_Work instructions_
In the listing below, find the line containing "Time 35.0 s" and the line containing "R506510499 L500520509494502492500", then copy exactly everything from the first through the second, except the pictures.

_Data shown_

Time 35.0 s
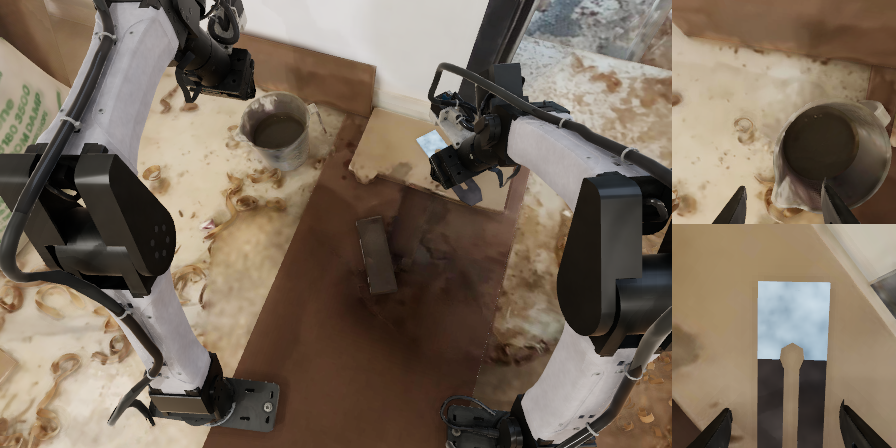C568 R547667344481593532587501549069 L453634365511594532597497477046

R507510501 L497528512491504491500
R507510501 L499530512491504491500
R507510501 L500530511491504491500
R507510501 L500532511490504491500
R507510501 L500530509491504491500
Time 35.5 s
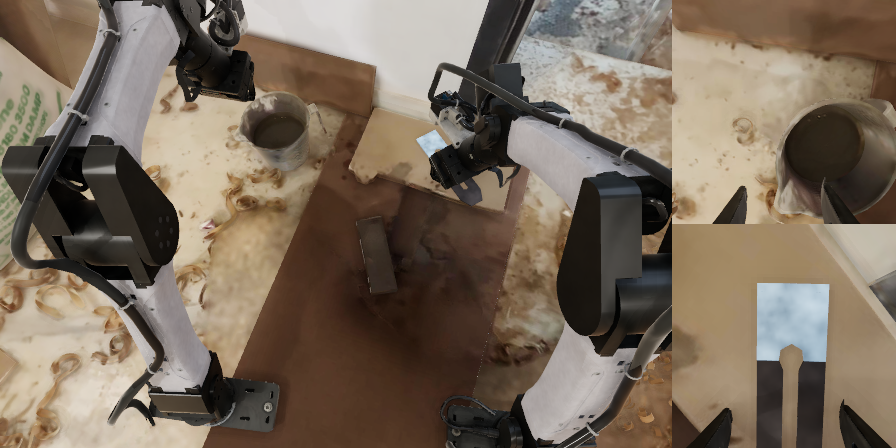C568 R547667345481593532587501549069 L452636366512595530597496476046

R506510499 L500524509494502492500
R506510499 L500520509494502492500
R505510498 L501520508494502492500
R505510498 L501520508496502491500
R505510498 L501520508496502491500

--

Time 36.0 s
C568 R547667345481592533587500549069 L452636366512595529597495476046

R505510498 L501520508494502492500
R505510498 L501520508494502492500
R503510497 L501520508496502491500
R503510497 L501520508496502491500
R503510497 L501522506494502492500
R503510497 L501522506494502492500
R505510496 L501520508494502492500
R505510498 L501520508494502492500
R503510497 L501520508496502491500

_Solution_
Time 35.0 s
C568 R547667344481593532587501549069 L453634365511594532597497477046

R507510501 L497528512491504491500
R507510501 L499530512491504491500
R507510501 L500530511491504491500
R507510501 L500532511490504491500
R507510501 L500530509491504491500
Time 35.5 s
C568 R547667345481593532587501549069 L452636366512595530597496476046

R506510499 L500524509494502492500
R506510499 L500520509494502492500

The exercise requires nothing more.